Essentially, the nation has shifted from an economy driven primarily by high school–educated labor to one in which almost two in three jobs require some form of postsecondary education or training, says the CEW. Consequently, fewer new jobs are being created for workers with only a high school diploma. Of the 11.6 million jobs created since the Great Recession, 99 percent have gone to workers with at least some postsecondary education, according to the CEW.
Furthermore, many employers want workers with more education. In a survey conducted by CareerBuilder, 37 percent of employers said they now hire employees with college degrees for jobs they once filled with applicants who had only a high school diploma, The 74 reports. Among these “noncollege jobs,” college graduates also are more likely than high school graduates to receive higher-paying positions and positions in management and supervisory roles, according to a report from the Federal Reserve Bank of New York.
The problem, many employers say, is that high school graduates simply aren’t prepared sufficiently to enter the workforce directly after high school. “I wouldn’t assume that more high school diplomas awarded equals a more career-ready workforce,” says Jason Tyszko, executive director of the U.S. Chamber of Commerce’s Center for Education and the Workforce, in The 74. “The opaqueness of those credentials—a high school diploma or even, frankly, a bachelor’s degree—is causing a lot of consternation in the business community. There just isn’t a lot of confidence in what somebody knows or is able to do, or if they’re able to perform the job.”

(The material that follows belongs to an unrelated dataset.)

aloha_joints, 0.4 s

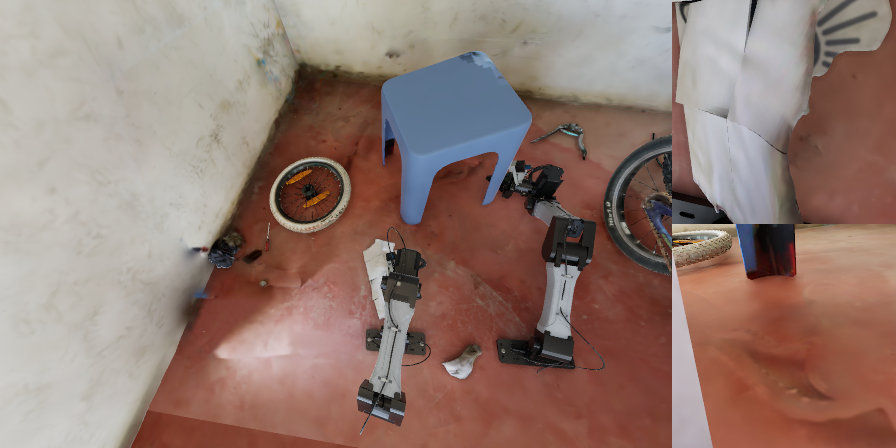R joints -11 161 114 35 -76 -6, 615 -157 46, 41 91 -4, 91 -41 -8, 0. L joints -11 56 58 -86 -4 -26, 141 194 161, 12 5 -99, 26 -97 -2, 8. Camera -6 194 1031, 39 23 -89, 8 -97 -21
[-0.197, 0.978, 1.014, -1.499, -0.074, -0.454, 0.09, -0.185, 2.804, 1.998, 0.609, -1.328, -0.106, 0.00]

In a survey conducted by Achieve, 82 percent of employers reported that recent high school graduates had at least some gaps in preparation for typical jobs in their companies (including 48 percent of employers who reported large gaps in preparation). Furthermore, 61 percent of employers said they request or require high school graduates to get additional education or training to make up for gaps in their ability to read, write, or do mathematics.
Moreover, while employers increasingly look for workers with some form of postsecondary education or training, institutions of higher education are not meeting that demand. By 2020, the U.S. economy will fall 5 million short of the number of workers with postsecondary degrees needed, according to another report from CEW.
One obvious solution is for the nation to address the persistent gaps in college attainment rates among young people of color and those from low-income families. While the percentage of young adults of color earning at least an associate’s degree has increased during the past twenty years, the attainment gap between whites and African Americans still is 15 percentage points, while the gap between whites and Latinos is 30 percentage points. Similarly, among 25- to 34-year-olds, 72 percent of those from affluent backgrounds have earned a postsecondary degree or certificate, while just 35 percent of those from low-income families have done so, according to a report released last year as part of the GradNation campaign.
A high school diploma alone no longer guarantees a stable career and middle-class income. In fact, individuals who choose not to pursue postsecondary education or training now find themselves locked out of positions that high school graduates once dominated. As demand for college-educated workers continues to rise, the nation must increase opportunities for students to pursue postsecondary education and training to ensure all young people have a chance at career and life success.